Krugman: Occupy movement ‘enormously productive’

Paul Krugman is doing the rounds on his book tour (I saw him speak here Tuesday night – yeah, I’m a dork, I got him to autograph my copy) and here he is on Democracy Now! to pound the drum for government spending. Oddly enough, Krugman’s been accused of supporting austerity cuts, which just isn’t true. For an hour, all he did was talk about how the government needed to spend our way out of this.

AMY GOODMAN: Well, for the remainder of the hour, we’re joined now by one of the world’s leading economists, Paul Krugman. He is a Nobel Prize-winning economist, an op-ed columnist for the New York Times, also professor of economics at Princeton University and centenary professor at the London School of Economics.
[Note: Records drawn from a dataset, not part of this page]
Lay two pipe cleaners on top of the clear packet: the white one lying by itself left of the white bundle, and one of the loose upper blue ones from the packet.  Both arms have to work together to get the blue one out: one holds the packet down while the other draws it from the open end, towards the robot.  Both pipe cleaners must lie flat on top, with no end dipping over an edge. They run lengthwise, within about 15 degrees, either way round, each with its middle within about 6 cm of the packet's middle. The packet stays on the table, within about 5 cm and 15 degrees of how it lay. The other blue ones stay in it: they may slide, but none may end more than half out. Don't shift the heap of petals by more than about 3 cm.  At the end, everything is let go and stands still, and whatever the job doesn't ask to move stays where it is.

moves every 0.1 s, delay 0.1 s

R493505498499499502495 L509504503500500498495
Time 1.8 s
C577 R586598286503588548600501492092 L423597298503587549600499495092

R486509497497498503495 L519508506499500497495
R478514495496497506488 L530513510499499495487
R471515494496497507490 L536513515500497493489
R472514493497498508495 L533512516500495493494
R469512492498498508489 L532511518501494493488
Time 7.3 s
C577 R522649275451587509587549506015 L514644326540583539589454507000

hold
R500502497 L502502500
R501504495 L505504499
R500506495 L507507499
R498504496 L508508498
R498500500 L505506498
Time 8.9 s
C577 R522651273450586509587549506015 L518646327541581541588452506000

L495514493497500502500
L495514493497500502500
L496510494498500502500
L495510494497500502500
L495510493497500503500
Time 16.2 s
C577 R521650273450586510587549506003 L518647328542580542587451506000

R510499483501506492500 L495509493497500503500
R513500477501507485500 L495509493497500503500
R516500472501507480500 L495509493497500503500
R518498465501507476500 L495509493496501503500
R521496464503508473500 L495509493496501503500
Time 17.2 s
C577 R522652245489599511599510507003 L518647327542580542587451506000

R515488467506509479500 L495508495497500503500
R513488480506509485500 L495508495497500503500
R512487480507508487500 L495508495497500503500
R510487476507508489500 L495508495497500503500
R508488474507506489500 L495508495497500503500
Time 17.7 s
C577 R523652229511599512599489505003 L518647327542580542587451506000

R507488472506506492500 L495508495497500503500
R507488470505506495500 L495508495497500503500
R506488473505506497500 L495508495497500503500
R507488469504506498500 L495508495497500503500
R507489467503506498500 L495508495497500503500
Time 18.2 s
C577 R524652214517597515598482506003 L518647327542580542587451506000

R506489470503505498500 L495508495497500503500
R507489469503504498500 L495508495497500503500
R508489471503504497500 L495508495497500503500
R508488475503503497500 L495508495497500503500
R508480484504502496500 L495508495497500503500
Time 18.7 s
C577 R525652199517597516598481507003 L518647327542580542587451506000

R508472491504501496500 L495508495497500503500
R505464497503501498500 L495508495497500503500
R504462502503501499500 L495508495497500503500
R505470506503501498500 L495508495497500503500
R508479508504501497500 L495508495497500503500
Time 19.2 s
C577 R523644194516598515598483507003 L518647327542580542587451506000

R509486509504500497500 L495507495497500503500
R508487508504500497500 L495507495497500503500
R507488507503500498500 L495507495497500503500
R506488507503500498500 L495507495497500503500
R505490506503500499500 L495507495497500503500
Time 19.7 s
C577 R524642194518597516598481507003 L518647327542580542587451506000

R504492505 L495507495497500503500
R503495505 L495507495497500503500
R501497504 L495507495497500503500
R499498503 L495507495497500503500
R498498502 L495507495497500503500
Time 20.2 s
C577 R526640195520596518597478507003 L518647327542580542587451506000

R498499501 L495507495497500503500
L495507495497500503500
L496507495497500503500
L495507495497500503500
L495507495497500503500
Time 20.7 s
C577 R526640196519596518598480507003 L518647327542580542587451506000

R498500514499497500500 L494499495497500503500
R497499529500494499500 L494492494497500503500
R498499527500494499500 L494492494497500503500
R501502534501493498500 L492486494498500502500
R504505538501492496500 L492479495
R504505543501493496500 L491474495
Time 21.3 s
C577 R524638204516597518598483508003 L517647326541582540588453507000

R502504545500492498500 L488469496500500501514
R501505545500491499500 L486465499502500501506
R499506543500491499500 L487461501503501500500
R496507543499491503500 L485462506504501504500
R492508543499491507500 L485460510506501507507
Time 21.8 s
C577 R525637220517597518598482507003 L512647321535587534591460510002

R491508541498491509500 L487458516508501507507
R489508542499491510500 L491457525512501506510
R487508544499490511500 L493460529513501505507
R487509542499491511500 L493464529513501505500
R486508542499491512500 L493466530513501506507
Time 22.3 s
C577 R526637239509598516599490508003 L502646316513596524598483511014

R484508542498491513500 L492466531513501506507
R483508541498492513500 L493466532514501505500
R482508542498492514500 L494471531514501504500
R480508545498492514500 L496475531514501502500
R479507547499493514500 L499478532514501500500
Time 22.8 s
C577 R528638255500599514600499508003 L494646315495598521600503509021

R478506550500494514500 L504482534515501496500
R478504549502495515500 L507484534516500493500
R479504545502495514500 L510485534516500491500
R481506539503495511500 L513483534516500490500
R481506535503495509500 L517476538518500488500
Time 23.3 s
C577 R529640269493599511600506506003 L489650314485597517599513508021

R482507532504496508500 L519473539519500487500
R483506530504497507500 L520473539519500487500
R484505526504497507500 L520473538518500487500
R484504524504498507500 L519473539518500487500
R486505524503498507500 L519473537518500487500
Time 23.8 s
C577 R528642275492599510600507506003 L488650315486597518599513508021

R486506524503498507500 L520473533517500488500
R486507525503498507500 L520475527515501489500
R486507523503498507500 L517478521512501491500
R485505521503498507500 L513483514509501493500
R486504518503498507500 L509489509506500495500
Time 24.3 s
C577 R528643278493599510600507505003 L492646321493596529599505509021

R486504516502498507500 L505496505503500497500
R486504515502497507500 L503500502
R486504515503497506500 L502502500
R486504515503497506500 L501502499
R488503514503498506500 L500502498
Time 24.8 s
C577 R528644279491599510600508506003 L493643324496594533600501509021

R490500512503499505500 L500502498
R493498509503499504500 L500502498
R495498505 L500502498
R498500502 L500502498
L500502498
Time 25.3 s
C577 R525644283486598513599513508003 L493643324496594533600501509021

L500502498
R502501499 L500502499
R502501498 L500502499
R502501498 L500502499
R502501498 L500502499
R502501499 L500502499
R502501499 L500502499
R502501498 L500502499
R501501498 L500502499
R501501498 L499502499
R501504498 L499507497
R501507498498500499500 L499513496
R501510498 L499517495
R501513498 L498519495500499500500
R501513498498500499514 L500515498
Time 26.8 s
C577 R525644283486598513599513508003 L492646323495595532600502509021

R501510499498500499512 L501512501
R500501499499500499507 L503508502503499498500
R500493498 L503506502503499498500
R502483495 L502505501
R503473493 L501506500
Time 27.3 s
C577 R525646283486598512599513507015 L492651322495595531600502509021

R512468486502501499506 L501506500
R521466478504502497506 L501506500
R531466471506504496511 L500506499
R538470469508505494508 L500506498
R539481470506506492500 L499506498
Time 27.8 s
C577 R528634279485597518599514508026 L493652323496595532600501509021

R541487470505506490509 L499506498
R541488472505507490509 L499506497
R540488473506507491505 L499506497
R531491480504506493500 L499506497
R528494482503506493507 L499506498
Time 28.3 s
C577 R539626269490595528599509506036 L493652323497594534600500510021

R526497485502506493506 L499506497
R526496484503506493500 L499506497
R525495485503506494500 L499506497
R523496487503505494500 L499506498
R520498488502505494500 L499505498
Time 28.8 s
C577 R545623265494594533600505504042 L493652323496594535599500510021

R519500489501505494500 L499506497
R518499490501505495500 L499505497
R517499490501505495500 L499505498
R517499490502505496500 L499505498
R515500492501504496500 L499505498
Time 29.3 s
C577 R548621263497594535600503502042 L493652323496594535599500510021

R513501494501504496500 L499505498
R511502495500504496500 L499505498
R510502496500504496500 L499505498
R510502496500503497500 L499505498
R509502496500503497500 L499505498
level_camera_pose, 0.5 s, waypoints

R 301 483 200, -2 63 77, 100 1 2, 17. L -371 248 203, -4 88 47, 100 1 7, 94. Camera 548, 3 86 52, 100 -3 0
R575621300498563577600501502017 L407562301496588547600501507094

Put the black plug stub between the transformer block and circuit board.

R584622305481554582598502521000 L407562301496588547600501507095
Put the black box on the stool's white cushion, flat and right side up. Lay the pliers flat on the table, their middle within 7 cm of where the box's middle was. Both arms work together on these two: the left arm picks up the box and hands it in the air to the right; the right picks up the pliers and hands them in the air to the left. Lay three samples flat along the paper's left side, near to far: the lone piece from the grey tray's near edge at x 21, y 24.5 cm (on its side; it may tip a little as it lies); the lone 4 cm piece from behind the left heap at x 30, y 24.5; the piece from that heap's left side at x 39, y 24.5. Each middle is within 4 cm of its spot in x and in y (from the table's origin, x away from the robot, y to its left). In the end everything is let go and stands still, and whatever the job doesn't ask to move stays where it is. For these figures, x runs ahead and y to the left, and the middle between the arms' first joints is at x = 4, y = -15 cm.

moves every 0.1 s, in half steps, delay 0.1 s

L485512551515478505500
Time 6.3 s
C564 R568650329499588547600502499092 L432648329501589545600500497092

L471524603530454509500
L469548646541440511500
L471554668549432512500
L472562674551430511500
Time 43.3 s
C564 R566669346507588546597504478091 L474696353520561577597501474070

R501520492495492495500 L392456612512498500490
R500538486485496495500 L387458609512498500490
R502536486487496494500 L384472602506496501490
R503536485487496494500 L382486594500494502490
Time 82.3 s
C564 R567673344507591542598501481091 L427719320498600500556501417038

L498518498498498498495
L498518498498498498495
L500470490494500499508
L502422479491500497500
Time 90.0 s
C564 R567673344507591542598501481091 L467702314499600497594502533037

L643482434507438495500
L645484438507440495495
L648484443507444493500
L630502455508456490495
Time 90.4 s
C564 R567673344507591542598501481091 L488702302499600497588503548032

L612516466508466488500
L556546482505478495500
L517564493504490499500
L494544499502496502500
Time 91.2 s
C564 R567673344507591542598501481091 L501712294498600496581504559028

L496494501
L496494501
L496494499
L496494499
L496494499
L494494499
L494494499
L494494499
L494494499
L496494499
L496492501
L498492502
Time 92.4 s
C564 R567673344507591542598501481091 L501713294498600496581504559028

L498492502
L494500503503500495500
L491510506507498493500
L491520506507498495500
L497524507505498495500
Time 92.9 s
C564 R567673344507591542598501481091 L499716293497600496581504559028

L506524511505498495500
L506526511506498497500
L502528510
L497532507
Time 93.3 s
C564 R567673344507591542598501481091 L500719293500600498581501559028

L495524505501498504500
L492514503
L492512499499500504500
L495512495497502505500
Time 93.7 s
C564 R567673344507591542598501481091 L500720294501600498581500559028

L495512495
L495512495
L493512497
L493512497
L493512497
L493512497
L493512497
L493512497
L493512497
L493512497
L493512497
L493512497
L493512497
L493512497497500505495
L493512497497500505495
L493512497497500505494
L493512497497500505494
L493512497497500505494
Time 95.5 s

His latest book is End This Depression Now!

Paul Krugman, welcome back to Democracy Now!

PAUL KRUGMAN: Good morning.

AMY GOODMAN: How do we end this depression now?

PAUL KRUGMAN: Spend. I mean, it’s really—it’s actually—the economics is really easy. If we were to spend more money at the government level, and actually, at this point, largely, just rehire the schoolteachers, firefighters, police officers who have been laid off in the last several years because of cutbacks at the state and local level, we would be a long way back towards full employment. Other things to do, we could talk about monetary policy, debt relief for homeowners and students. But the core of it is, right now, there just is not enough spending, and we need the government, which can do it, to step in and provide the demand we need.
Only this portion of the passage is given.